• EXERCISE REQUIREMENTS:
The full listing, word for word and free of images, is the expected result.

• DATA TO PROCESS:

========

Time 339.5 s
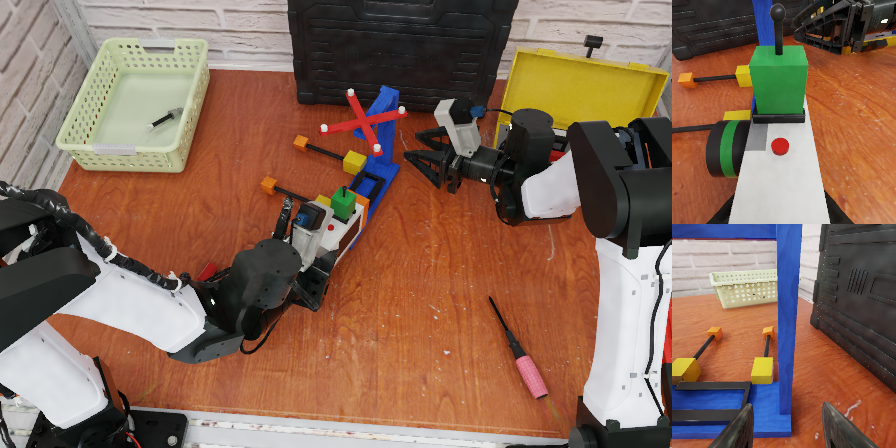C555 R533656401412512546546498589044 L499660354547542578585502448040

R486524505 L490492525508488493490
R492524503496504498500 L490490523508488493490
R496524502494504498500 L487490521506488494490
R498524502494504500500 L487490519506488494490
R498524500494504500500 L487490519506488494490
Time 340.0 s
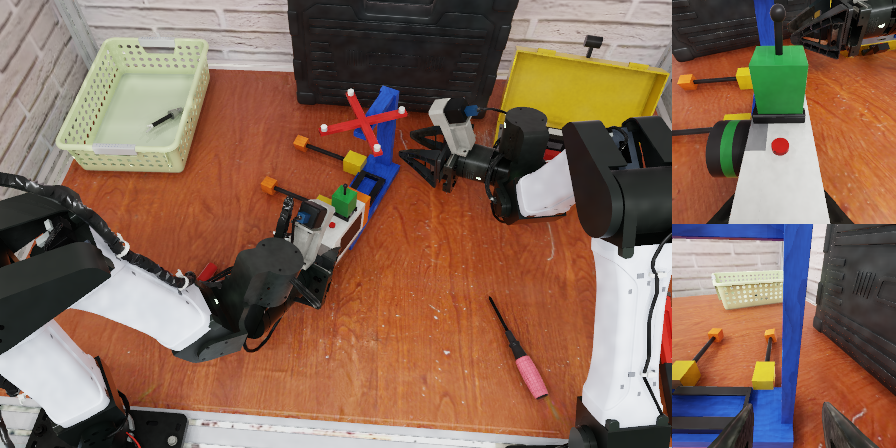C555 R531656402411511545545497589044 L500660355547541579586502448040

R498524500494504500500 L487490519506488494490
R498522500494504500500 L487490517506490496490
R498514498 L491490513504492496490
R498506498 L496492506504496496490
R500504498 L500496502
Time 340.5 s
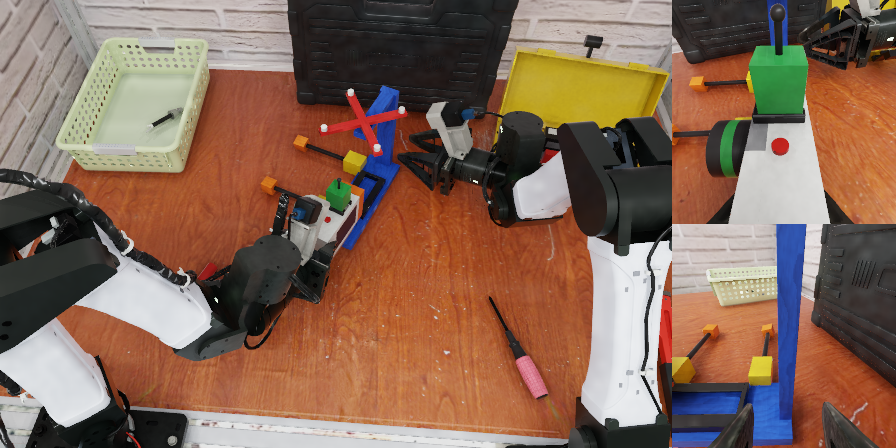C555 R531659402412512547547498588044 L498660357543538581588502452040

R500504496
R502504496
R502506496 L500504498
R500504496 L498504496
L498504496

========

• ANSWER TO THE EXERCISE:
Time 339.5 s
C555 R533656401412512546546498589044 L499660354547542578585502448040

R486524505 L490492525508488493490
R492524503496504498500 L490490523508488493490
R496524502494504498500 L487490521506488494490
R498524502494504500500 L487490519506488494490
R498524500494504500500 L487490519506488494490
Time 340.0 s
C555 R531656402411511545545497589044 L500660355547541579586502448040

R498524500494504500500 L487490519506488494490
R498522500494504500500 L487490517506490496490
R498514498 L491490513504492496490
R498506498 L496492506504496496490
R500504498 L500496502
Time 340.5 s
C555 R531659402412512547547498588044 L498660357543538581588502452040

R500504496
R502504496
R502506496 L500504498
R500504496 L498504496
L498504496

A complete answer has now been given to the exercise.